Is this an issue with protobufs per se though? It's a data schema. How are people supposed to develop to a shared schema if a team doesn't - you know - share their schema? That could happen with any other particular choice for how schemas are defined.

It's a problem with PB because it requires everything to be typed (unless you use Any), which requires all middleware to eagerly type check all data passing through. With JSON, validation will be typically done only by the endpoints, which allows for much faster development.

There was a blog a few years ago, where an engineer working on the Google Cloud console was complaining that simply adding a checkbox to one of the pages required modifying ~20 internal protos and 6 months of rollout. That's an obvious downside that I wish I knew how to fix.

My guess is there's more to that story than just "protobufs don't forward unknown fields" because that's not how they work be default. Take a look at https://protobuf.dev/programming-guides/proto3/#unknowns.

https://kmcd.dev/posts/protobuf-unknown-fields/ discusses the scenario you're hinting at.

It's possible in the story you mention that each of those ~20 internal protos were different messages, and each hop between backends was translating data between nearly identical schemas. In that case, they'd all need to be updated to transport that data. But that's different and the result of those engineers' choice for how to structure their service definitions.

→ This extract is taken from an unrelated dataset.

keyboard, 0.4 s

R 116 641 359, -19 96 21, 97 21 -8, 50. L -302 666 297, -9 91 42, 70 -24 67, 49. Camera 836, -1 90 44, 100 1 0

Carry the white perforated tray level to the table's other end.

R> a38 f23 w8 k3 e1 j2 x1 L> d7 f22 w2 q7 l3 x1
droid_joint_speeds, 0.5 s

The problem is different. Protobuf's unknown field support is useful if you want to forward a message in its entirety, and it allows you to copy an input message even though it has fields unknown to the middleware. The problem arises because at Google, in order to minimize payloads and storage sizes, they almost always create "intermediate" protobufs that are only used by middleware to talk to other middleware.

Example:

The service that manages the web frontend knows that the new checkbox is auth-related and therefore it has to go into the WebServiceAuthRequest PB message, but it doesn't have the new schema of the WebServiceAuthRequest message with the checkbox field, so it can't create a WebServiceAuthRequest message because it doesn't know which numeric ID to use for the value.

The "common wisdom" at Google was that you have to add a new field starting at the leaves (the storage backends) and work your way up to the middleware, then the web frontends and finally the JS code. And yes, in the worst case it can take two quarters and modifying 20 intermediate services (each with its own ServiceFooRequest protobuf) just to add a new checkbox in the UI.

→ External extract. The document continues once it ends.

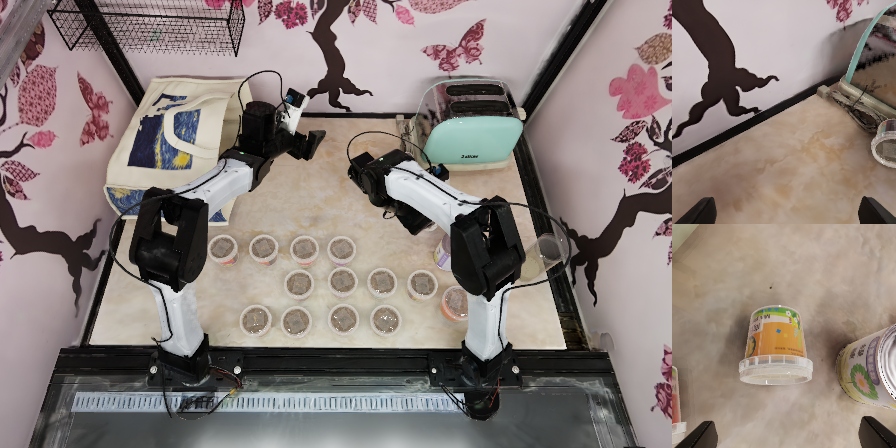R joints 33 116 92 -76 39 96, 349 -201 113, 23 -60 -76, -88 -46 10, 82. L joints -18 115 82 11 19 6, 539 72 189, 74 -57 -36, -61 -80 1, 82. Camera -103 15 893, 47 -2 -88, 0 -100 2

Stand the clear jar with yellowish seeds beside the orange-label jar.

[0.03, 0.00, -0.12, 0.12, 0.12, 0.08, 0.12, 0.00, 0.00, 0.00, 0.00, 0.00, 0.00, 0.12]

And in writing this I came up with a way to avoid the problem, but it would require an incompatible change to the PB wire format. Hmmm...

> As it occured to me, gRPC could optionally just serve those .proto files in the initial h2 handshake on the wire

Do you mean the reflection protocol, or some other .proto files?

It does have discovery built in. Is that what you want?
you mean grpc.reflection.v1alpha.ServerReflection? Close enough, sadly not generally enabled.